Despite the challenges, CCR has continued to insist that victims must have the right of redress against for-profit corporations, most notably in Al Shimari v CACI, brought on behalf of four Iraqi alleged torture victims at the “hard site” of Abu Ghraib. I brought their case – and the larger issues related to accountability for private military contractors and corporations operating transnationally – to the attention of the working group as it illustrates some of the gaps an international treaty can address. As I explained in my statement to the working group:

For more than a decade, the Center for Constitutional Rights … has represented Iraqis bringing claims of war crimes and torture in litigation against private military/security contractors (PMSCs), including Blackwater, CACI and Titan/L-3, in US courts. Although two cases have resulted in financial settlements, this litigation has not been easy. One case, Al Shimari v CACI… has just entered the eighth year of litigation. The plaintiffs' claims have been found to satisfy the Kiobel “touch and concern” test, and satisfied the threshold questions of corporate liability and extra-territorial jurisdiction, but is now on appeal, again, following dismissal two weeks ago under the political question doctrine.
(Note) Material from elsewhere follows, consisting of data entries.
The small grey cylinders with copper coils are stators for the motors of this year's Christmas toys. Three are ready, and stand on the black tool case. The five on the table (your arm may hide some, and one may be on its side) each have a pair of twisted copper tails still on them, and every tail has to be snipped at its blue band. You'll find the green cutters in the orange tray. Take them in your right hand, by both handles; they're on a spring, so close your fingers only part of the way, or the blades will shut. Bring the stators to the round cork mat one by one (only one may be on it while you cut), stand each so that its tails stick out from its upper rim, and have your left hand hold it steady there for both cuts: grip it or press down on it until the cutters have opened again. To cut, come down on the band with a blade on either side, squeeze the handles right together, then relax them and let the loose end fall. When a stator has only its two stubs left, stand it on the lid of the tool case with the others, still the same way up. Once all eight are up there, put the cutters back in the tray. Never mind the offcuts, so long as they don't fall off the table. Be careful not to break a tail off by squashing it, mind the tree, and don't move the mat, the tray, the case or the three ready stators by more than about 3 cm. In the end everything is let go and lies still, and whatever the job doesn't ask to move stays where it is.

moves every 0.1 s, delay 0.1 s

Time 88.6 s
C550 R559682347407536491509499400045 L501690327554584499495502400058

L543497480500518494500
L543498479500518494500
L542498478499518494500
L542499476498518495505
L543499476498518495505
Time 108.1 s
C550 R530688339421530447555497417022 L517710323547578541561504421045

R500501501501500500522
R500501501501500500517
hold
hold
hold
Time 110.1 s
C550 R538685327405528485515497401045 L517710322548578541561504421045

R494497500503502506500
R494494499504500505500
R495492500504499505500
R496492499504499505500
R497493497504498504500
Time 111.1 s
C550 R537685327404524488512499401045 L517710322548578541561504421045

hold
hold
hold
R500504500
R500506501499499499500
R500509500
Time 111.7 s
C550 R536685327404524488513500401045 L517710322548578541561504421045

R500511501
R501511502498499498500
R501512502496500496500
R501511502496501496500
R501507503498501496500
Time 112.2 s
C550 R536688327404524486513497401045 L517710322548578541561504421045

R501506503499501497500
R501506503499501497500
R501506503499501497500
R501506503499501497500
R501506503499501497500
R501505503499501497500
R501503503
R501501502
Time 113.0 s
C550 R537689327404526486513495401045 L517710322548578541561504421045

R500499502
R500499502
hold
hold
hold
We urge the Working Group to clarify, and indeed, affirm the liability of PMSCs for their participation in human rights violations. That the corporations are hired by States  ̶  or the United Nations  ̶  must not serve as a shield to liability. Any immunities States  ̶  or the U.N. ̶  might enjoy must not be imputed to these for-profit actors and must not be permitted to serve as a barrier to victims of human rights violations right to a remedy, particularly in circumstances where the violations in question have been affirmed in treaty and customary law as unlawful, and thus cannot be considered as official State acts.

I hope the U.N. working group will clarify and, in a future treaty, codify the responsibilities of corporations operating transnationally, affirming that indeed, they, and domestically-operated corporations, can be held liable when they breach human rights. CCR and FIDH will continue partnering with individuals and communities bearing the brunt of corporate abuses to press the U.N. – and national courts – to ensure that they have a voice when future business ventures are proposed and access to a remedy in the case of breaches, whether in the home state of the corporation, the host state where the violation occurred, or in the absence of either, in a jurisdiction where the business operates. Together, we will work to bring the era of corporate impunity to an end.